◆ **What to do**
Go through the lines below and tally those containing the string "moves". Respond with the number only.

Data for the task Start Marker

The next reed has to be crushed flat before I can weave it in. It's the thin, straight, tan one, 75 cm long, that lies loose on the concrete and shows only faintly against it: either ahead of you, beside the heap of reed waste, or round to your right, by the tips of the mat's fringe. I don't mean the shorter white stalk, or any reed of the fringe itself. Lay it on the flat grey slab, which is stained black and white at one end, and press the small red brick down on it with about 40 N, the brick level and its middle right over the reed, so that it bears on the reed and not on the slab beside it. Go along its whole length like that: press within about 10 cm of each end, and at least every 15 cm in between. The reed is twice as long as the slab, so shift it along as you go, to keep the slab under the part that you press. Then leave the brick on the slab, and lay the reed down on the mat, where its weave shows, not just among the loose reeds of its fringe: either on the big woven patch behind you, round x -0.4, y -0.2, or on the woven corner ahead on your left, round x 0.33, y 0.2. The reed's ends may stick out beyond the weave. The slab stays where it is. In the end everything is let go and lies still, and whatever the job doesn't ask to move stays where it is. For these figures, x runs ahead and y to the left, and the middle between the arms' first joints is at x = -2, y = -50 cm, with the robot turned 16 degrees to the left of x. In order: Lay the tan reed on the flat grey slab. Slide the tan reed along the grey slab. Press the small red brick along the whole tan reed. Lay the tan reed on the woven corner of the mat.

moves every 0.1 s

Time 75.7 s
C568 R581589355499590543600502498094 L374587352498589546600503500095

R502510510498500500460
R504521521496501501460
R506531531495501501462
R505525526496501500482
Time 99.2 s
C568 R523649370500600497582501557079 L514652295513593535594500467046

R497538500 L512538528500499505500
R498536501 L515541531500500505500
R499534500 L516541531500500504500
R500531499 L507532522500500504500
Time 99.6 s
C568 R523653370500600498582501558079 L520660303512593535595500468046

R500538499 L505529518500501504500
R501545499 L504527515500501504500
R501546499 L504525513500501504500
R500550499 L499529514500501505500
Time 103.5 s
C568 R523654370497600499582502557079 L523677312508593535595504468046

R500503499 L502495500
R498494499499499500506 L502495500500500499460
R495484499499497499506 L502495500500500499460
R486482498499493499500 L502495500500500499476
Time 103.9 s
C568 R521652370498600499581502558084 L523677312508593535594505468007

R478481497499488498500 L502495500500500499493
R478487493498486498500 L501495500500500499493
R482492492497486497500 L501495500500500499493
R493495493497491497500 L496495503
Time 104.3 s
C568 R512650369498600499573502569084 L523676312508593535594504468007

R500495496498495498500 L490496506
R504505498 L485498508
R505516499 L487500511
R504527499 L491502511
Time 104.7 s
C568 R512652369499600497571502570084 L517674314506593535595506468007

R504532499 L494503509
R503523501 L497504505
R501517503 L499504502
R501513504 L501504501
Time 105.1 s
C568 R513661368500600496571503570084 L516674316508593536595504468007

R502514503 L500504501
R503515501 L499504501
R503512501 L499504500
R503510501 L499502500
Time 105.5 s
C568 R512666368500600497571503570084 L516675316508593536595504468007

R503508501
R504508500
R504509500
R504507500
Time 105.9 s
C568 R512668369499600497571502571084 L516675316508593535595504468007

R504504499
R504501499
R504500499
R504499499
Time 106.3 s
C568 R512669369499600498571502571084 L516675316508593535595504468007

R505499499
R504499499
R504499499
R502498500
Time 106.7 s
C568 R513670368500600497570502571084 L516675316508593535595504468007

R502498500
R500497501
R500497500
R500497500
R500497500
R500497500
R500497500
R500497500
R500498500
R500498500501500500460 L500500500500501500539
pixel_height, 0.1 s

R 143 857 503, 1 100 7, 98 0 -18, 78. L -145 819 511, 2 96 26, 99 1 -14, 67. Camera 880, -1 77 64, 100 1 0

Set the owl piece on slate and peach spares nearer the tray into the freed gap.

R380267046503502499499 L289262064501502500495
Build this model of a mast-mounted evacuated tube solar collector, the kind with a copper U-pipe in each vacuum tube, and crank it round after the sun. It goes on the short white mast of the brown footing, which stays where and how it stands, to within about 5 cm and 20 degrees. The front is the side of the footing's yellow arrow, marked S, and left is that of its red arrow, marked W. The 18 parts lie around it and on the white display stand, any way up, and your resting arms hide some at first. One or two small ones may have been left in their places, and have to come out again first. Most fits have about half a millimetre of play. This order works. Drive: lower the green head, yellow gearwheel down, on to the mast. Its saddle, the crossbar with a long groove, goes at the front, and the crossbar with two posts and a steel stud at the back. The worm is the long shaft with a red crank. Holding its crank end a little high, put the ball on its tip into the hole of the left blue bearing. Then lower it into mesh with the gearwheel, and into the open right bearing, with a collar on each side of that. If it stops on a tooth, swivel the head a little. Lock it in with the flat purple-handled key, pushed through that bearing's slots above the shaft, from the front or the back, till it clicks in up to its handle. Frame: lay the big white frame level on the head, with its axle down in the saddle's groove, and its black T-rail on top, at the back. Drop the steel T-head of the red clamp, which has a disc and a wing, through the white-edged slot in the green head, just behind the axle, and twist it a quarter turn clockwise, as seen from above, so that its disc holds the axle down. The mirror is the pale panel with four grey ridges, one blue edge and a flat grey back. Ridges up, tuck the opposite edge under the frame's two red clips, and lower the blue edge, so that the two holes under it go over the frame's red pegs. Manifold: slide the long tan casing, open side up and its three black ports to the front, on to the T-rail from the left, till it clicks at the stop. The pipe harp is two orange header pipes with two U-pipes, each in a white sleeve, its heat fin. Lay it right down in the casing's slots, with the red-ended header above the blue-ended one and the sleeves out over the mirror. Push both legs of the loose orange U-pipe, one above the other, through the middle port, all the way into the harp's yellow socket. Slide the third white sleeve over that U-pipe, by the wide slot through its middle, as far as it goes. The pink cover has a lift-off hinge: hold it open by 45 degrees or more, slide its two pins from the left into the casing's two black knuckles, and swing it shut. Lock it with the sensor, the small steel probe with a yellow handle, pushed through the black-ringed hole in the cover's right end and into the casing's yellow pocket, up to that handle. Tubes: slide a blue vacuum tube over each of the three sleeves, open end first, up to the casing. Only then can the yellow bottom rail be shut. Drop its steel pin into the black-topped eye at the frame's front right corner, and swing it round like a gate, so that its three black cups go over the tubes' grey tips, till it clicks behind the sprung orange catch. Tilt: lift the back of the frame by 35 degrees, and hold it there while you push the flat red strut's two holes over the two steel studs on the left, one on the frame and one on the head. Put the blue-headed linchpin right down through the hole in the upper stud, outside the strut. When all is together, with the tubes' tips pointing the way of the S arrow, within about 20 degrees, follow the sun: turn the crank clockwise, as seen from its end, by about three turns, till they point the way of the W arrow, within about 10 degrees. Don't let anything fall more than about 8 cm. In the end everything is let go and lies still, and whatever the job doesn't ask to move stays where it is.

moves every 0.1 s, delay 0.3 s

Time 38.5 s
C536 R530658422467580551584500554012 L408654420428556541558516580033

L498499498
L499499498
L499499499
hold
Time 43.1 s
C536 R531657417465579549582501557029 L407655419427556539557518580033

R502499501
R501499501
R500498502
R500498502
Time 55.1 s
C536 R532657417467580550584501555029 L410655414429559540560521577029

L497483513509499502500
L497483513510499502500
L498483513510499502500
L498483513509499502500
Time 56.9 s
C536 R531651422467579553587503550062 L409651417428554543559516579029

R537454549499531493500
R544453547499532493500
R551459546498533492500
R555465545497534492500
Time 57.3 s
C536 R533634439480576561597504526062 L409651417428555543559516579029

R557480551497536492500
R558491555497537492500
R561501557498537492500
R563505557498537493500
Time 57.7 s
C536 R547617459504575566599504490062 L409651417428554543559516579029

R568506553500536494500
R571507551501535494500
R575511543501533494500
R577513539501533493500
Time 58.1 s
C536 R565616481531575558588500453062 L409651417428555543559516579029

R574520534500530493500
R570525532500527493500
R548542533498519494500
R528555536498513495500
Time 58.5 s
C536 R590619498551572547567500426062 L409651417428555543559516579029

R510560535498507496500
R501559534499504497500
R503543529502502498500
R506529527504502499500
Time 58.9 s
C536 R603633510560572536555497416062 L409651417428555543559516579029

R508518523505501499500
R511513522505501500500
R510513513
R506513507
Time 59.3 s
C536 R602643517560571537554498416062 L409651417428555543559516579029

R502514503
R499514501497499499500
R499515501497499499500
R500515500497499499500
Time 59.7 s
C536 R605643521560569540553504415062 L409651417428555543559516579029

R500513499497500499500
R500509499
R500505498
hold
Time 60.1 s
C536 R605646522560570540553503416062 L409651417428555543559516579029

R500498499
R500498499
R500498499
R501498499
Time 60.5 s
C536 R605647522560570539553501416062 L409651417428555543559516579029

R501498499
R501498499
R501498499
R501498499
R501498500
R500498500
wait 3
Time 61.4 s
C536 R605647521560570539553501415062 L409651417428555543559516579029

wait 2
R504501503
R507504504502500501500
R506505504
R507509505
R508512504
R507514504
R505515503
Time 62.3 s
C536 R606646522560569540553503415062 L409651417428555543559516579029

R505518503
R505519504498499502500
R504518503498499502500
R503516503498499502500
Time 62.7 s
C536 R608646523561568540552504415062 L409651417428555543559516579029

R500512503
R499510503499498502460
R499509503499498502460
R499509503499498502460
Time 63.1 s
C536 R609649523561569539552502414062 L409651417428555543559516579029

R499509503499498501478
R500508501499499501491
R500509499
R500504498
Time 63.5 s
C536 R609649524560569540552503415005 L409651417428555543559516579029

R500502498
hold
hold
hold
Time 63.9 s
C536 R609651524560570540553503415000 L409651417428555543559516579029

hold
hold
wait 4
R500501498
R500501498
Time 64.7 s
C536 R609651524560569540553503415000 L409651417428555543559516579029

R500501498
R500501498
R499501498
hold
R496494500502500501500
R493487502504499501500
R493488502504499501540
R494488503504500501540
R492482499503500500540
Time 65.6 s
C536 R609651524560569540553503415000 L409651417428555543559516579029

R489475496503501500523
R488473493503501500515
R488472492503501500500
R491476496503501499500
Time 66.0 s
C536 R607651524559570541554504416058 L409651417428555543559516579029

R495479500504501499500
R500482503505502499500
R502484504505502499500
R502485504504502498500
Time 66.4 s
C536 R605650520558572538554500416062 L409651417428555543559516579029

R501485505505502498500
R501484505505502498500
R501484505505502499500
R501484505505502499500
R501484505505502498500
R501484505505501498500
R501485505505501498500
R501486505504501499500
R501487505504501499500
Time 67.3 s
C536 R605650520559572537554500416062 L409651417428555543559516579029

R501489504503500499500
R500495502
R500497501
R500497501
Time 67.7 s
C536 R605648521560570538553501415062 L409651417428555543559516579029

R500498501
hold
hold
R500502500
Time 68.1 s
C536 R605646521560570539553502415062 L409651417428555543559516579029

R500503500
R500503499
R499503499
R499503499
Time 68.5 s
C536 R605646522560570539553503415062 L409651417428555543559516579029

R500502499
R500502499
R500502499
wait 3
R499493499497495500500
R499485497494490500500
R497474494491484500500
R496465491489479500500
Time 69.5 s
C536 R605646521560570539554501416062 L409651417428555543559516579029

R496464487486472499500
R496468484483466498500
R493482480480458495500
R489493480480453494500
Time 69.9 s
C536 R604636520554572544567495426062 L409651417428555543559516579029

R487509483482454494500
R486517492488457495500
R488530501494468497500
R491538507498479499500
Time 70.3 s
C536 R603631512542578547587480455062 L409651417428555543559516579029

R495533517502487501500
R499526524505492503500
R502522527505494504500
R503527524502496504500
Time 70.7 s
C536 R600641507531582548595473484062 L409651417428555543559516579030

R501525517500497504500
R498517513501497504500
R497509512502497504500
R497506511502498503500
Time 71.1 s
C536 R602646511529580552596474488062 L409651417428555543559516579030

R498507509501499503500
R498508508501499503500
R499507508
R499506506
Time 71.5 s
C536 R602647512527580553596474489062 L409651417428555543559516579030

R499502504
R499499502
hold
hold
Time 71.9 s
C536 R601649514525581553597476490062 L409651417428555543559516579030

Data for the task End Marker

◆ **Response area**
2